How Sailing Can Take Hold
Published on August 7th, 2018
by Craig Leweck, Scuttlebutt
The headline caught my attention, “The problem isn’t the Little League World Series, it’s that we watch it.” Our local newspaper was commenting on recent strife within a neighboring team which does quite well in the LLWS, winning it all in 2009. The point was there’d be no discord if we let kids be kids.
“All youth sports have gone off the rails to a certain degree, with travel teams and academy programs and $100 per hour ‘privates’ and pre-pubescent specialization and overuse injuries and burnout.”

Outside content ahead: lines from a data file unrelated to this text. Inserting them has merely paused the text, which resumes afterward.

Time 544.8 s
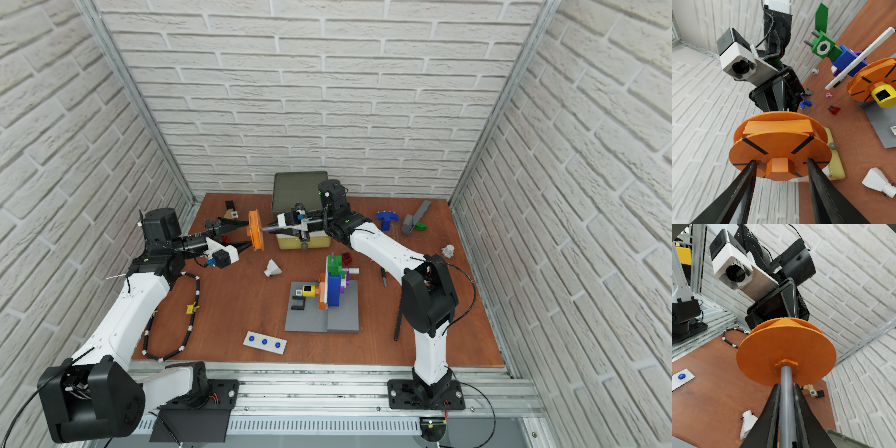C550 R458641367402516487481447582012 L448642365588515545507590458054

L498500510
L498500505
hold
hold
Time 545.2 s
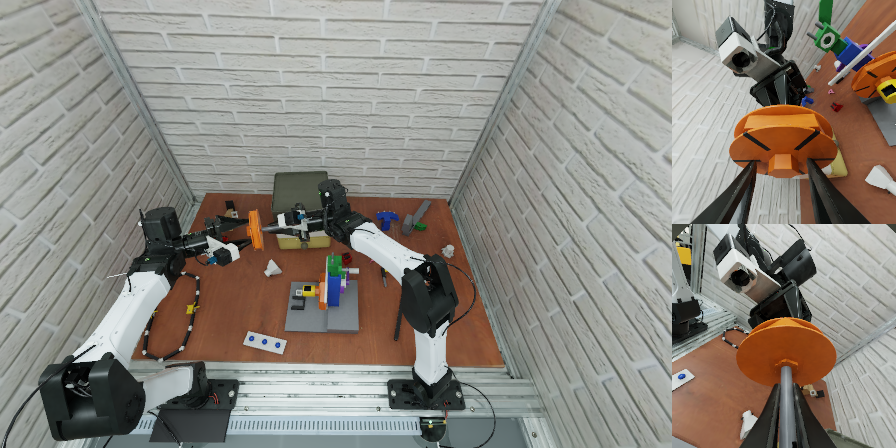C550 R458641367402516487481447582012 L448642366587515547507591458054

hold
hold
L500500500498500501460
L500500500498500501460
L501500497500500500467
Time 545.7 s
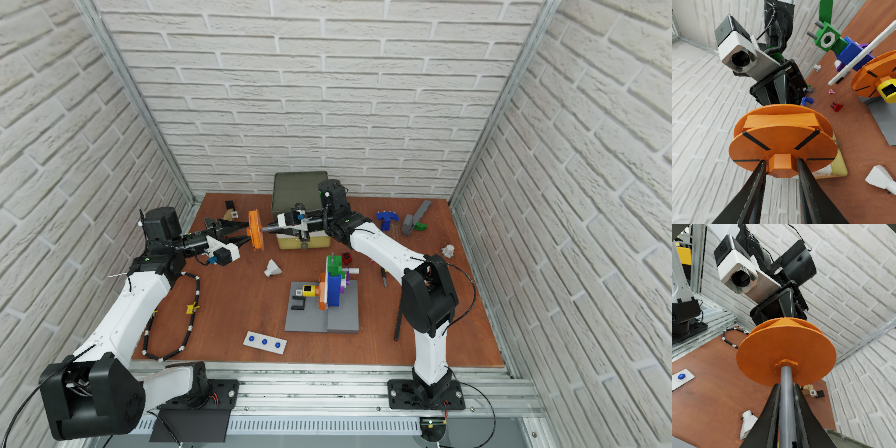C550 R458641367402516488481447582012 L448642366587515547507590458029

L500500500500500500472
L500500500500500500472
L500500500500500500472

Parents do struggle to allow kids to be kids. Whether it be at school or in sports, our desire to help has lost its boundary. I wish I watched less of my kid’s baseball games and sabot races. Much easier to be supportive with less information. They were more worried about enjoyment than scoreboard, but I wanted them to do well. But why?
“The first myth about competitive youth sports is they’re just for the kids, building character, teaching teamwork, imparting life lessons. They’re not. They’re really for the adults, making them feel worthwhile as parents, allowing them to boast to co-workers at the water cooler Monday morning, allowing them to post team photos on Facebook with medals and braces glistening in the sunlight.”

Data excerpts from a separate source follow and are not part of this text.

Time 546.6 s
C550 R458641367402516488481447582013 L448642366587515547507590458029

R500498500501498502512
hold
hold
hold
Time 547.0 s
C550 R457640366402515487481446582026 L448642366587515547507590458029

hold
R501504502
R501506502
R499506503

It took some time before I discovered my greatest joy was when my kids did things on their terms, without parent intervention. That’s when they had their greatest joy too. But so much today is structured and scheduled rather than letting free play rule. If only I knew then what I know now.
A friend of mine shared a story of how on a windy weekend, his teenage son and daughter – both excellent sailors – suggested how fun it would be to take out the Club 420 and rip around. No coach, no hovering parent, just them messing around. And they did it… now that’s how sailing can really take hold.